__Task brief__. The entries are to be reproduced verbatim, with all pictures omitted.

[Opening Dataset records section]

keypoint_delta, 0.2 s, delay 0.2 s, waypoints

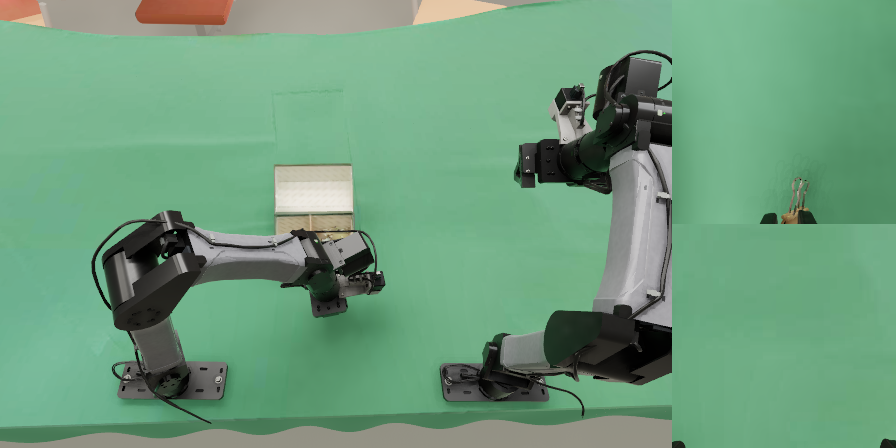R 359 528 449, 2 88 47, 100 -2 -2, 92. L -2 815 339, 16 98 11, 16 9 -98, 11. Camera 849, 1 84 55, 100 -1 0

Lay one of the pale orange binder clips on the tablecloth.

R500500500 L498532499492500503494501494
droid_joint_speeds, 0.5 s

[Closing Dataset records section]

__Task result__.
keypoint_delta, 0.2 s, delay 0.2 s, waypoints

R 359 528 449, 2 88 47, 100 -2 -2, 92. L -2 815 339, 16 98 11, 16 9 -98, 11. Camera 849, 1 84 55, 100 -1 0

Lay one of the pale orange binder clips on the tablecloth.

R500500500 L498532499492500503494501494
droid_joint_speeds, 0.5 s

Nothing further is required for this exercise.